Les gardiens de la paix contre la Garde des Sceaux


Les gardiens de la paix contre la Garde des Sceaux

manifestations policiers place Vendôme

La dernière fois qu’on a vu autant de flics sur un périmètre aussi restreint, c’était autour de l’esplanade des Invalides, le 26 mai 2013. A l’époque, on pouvait encore se payer le luxe de mobiliser la bagatelle de 4500 policiers et gendarmes pour courir après de dangereux « fascistes en loden » opposés à… la loi Taubira sur le mariage gay. Mais déjà, des syndicats de CRS et de commissaires, épuisés par les déplacements et privés de repos depuis des mois, commençaient à grincer des dents.

Puis, brutalement, on a basculé dans une nouvelle dimension avec les attentats islamistes de janvier 2015. Mais alors que les policiers étaient célébrés comme des héros par tous les Français, ou presque, Mme Taubira peaufinait cette fois une réforme pénale qui allait exactement à contre-courant d’un nécessaire renforcement de notre arsenal sécuritaire.

manifestation policiers place Vendôme

Ce mercredi 14 octobre, c’est donc sous les fenêtres de son ministère, place Vendôme, que les syndicats de policiers et gendarmes avaient appelé à manifester en masse. Un lieu hautement symbolique, que la préfecture n’a pas réussi à leur refuser comme elle pouvait le faire du temps des Manifs pour tous, en interpellant le moindre gamin à tee-shirt rose qui passait par là.

« C’est historique, parce que cette fois il y a les gardiens de la paix, les officiers et les commissaires », nous explique un homme au cheveu ras qui nous a d’abord pris pour un « collègue ». Les motifs de mécontentement ? Le flic mitraille : « On n’en peut plus d’aligner les heures supplémentaires impayées au nom de la nécessité de service », qui oblige les fonctionnaires de police à travailler lorsque leurs chefs considèrent que les circonstances l’exigent.

manifestation policiers place Vendôme

« Ce n’est pas nouveau, mais depuis janvier, il faut des gars devant chaque synagogue, partout… Et bientôt, on va devoir faire la nounou pour des détenus en permission », poursuit notre interlocuteur à propos de l’abracadabrantesque suggestion récente de Christiane Taubira. La fusillade dans laquelle un agent a été blessé en Seine-Saint-Denis le 5 octobre n’est que « la goutte d’eau », selon les termes du flic manifestant.

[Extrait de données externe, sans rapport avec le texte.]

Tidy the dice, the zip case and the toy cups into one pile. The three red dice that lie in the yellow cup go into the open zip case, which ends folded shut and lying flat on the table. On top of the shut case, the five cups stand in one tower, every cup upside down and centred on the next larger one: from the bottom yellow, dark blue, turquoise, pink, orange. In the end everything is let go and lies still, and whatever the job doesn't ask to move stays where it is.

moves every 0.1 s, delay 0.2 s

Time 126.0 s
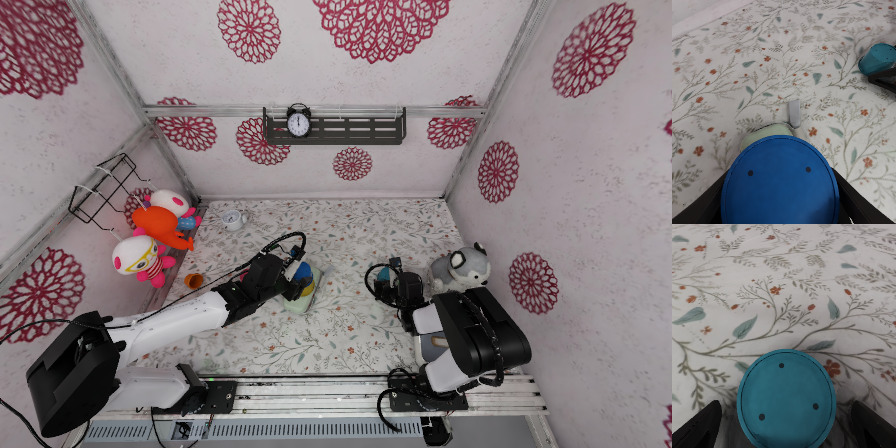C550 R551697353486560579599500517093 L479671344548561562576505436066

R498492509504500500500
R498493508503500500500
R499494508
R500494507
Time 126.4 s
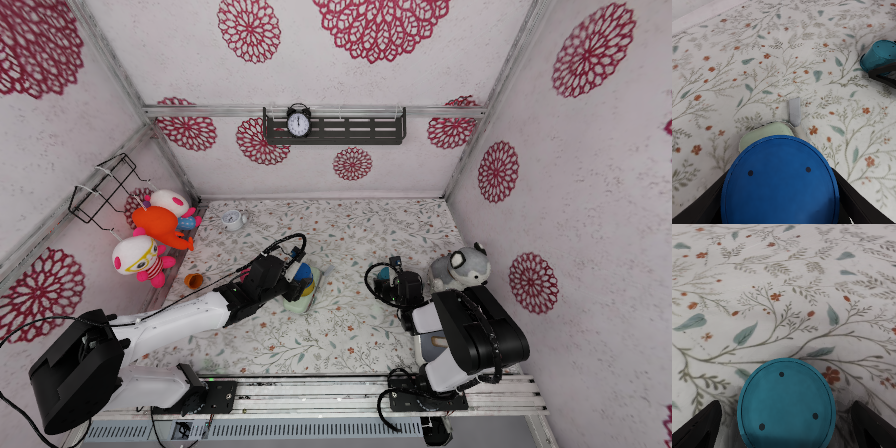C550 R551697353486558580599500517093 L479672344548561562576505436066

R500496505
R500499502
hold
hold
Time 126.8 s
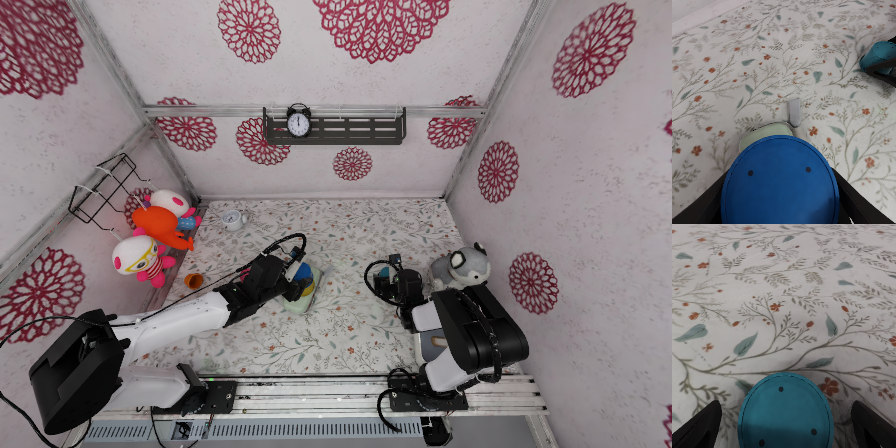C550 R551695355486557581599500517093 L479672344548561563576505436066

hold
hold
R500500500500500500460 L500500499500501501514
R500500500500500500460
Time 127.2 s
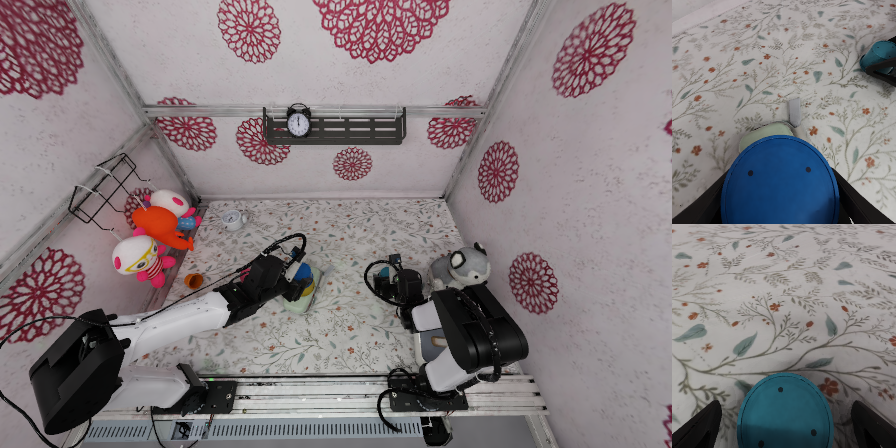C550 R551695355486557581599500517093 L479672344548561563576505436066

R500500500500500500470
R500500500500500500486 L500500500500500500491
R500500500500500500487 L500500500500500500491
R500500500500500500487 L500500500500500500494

Et en effet, le problème semble plus profond. « Est-ce qu’on peut comprendre qu’un détenu islamiste fiché soit libéré pour une permission ? », nous demande un représentant du syndicat FO Pénitentiaire. « On veut que Taubira dégage, poursuit-il sans desserrer les mâchoires. Depuis ses réformes, on n’a plus le droit de fouiller les prisonniers systématiquement quand ils rencontrent quelqu’un au parloir. »

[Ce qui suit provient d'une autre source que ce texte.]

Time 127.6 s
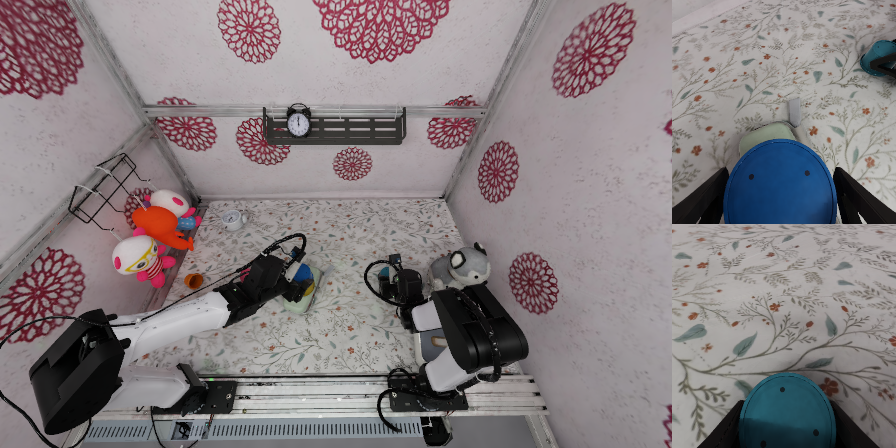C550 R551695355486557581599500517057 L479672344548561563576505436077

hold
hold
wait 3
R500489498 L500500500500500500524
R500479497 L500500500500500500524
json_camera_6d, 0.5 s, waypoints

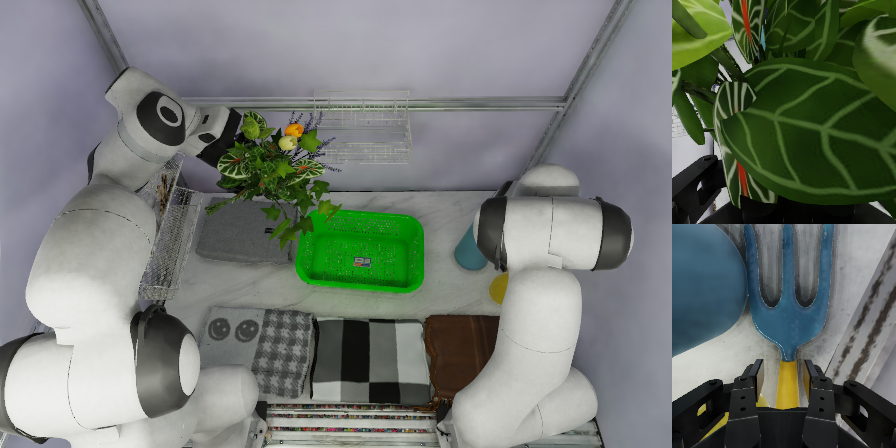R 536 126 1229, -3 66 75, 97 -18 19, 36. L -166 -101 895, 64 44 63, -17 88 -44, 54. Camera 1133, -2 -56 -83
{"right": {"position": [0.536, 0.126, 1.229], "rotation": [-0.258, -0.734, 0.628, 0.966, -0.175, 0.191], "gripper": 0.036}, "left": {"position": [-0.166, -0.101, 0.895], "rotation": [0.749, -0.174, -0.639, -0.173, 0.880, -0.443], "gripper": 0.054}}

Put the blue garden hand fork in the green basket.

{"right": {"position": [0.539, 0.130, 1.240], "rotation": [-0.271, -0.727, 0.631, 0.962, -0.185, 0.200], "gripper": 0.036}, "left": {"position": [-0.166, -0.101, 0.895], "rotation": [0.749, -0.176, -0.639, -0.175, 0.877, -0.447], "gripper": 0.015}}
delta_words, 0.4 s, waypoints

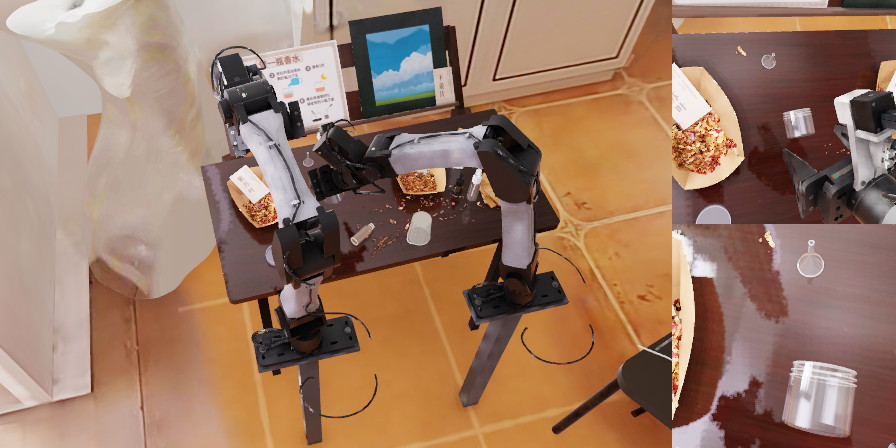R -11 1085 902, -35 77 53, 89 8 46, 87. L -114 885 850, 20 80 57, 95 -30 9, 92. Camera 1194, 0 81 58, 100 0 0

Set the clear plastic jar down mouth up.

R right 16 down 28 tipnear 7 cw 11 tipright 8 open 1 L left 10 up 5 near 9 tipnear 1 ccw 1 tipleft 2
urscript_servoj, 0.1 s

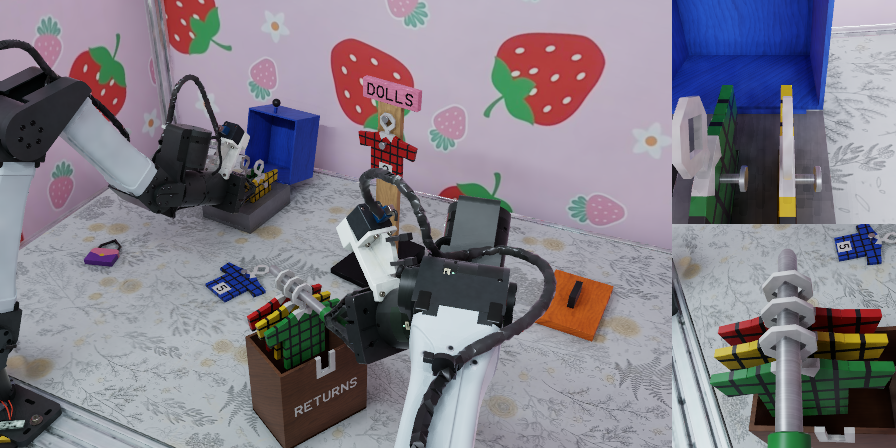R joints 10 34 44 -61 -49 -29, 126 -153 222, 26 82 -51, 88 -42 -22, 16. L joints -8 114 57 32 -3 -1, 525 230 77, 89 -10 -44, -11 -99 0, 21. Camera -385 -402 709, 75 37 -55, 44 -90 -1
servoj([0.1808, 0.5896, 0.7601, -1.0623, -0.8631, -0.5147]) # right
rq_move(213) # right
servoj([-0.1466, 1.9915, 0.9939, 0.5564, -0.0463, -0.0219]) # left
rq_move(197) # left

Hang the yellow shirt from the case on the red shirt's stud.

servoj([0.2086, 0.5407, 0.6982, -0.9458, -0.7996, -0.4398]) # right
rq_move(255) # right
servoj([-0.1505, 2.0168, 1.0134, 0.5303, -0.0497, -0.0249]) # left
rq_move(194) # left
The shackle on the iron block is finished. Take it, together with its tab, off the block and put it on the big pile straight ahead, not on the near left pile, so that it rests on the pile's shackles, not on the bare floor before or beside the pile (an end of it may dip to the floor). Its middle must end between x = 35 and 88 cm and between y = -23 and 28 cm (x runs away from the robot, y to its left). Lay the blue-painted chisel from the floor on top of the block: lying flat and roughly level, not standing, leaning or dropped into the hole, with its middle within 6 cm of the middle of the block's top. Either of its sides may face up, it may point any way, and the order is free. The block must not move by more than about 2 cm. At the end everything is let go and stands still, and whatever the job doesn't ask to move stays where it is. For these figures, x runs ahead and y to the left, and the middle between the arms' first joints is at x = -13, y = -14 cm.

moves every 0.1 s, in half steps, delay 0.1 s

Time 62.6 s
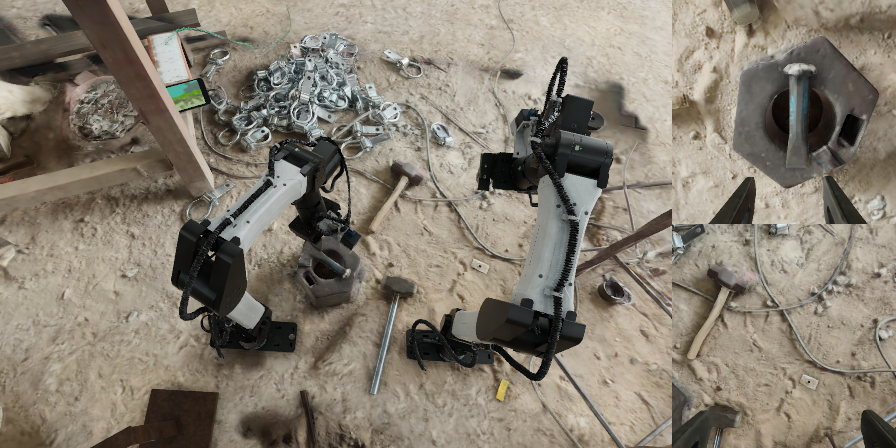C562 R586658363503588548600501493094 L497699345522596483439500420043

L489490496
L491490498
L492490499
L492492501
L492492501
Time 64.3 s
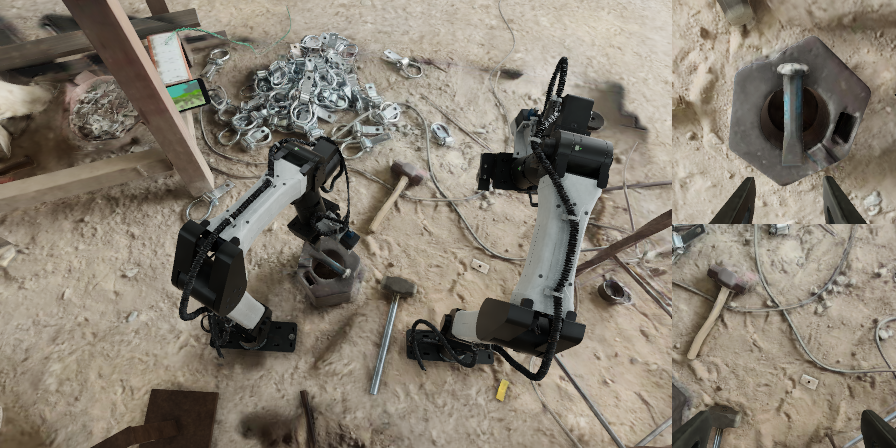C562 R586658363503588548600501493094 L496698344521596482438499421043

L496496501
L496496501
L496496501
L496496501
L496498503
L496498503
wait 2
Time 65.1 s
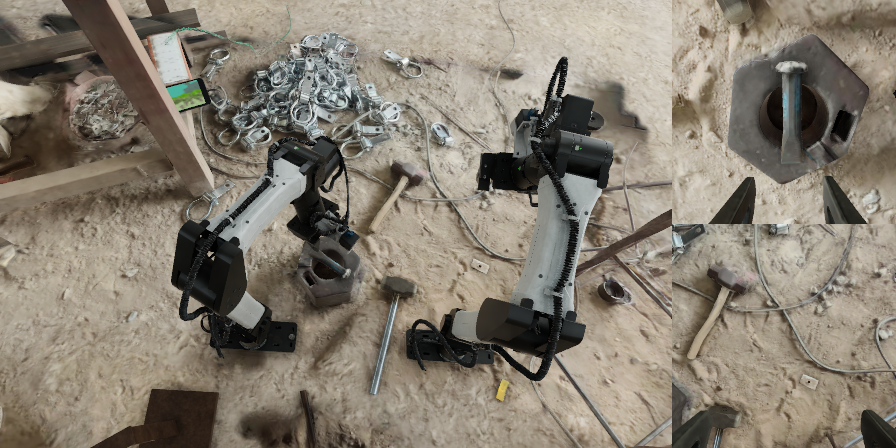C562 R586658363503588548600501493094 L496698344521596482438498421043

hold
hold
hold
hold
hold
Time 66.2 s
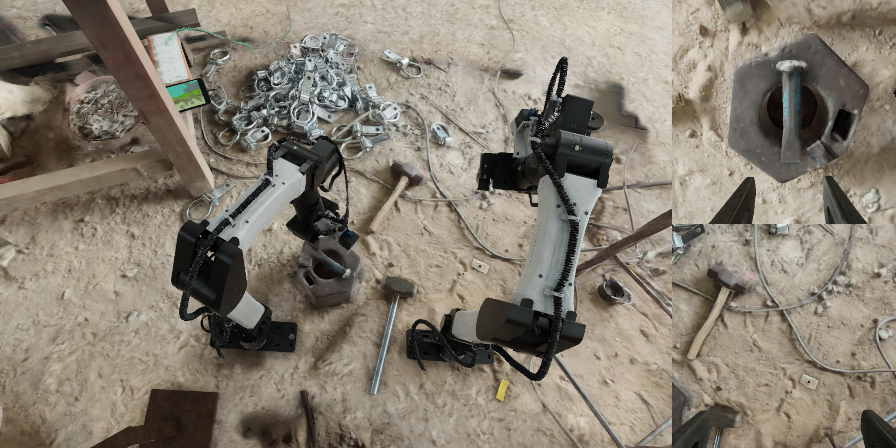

manifestation policiers place Vendôme

Dans le collimateur des policiers, gendarmes et gardiens de prison : les JLD (juges des libertés et de la détention) et autres JAP (juges d’application des peines), qui libèrent à tour de bras des délinquants multirécidivistes en application de la politique pénale gouvernementale, qui privilégie la probation à l’incarcération.  Et le syndicaliste de préciser, avec un rictus affligé : « Des sénateurs socialistes sont mêmes venus nous proposer l’idée d’autoriser les téléphones portables dans les prisons, sachant qu’il y en a déjà qui circulent… »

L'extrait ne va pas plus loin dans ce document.